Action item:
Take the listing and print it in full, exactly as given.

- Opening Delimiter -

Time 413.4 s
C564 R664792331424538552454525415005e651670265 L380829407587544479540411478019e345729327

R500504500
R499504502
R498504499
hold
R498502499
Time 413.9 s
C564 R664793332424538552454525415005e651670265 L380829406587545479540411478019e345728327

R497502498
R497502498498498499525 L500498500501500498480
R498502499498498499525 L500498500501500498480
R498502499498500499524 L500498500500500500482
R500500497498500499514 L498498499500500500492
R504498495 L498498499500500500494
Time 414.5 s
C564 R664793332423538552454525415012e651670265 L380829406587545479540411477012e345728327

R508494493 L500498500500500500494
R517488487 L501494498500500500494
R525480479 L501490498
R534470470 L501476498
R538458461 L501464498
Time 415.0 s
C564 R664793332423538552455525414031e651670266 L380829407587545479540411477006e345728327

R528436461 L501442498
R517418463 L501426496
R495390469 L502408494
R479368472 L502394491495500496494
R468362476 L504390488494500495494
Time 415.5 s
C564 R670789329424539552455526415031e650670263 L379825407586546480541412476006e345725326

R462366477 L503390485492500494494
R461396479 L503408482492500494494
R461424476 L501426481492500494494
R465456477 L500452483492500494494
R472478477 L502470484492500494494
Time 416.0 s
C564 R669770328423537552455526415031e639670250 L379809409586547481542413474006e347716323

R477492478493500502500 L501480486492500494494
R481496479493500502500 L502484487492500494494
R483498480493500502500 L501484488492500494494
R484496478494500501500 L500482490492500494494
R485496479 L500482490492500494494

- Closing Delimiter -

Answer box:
Time 413.4 s
C564 R664792331424538552454525415005e651670265 L380829407587544479540411478019e345729327

R500504500
R499504502
R498504499
hold
R498502499
Time 413.9 s
C564 R664793332424538552454525415005e651670265 L380829406587545479540411478019e345728327

R497502498
R497502498498498499525 L500498500501500498480
R498502499498498499525 L500498500501500498480
R498502499498500499524 L500498500500500500482
R500500497498500499514 L498498499500500500492
R504498495 L498498499500500500494
Time 414.5 s
C564 R664793332423538552454525415012e651670265 L380829406587545479540411477012e345728327

R508494493 L500498500500500500494
R517488487 L501494498500500500494
R525480479 L501490498
R534470470 L501476498
R538458461 L501464498
Time 415.0 s
C564 R664793332423538552455525414031e651670266 L380829407587545479540411477006e345728327

R528436461 L501442498
R517418463 L501426496
R495390469 L502408494
R479368472 L502394491495500496494
R468362476 L504390488494500495494
Time 415.5 s
C564 R670789329424539552455526415031e650670263 L379825407586546480541412476006e345725326

R462366477 L503390485492500494494
R461396479 L503408482492500494494
R461424476 L501426481492500494494
R465456477 L500452483492500494494
R472478477 L502470484492500494494
Time 416.0 s
C564 R669770328423537552455526415031e639670250 L379809409586547481542413474006e347716323

R477492478493500502500 L501480486492500494494
R481496479493500502500 L502484487492500494494
R483498480493500502500 L501484488492500494494
R484496478494500501500 L500482490492500494494
R485496479 L500482490492500494494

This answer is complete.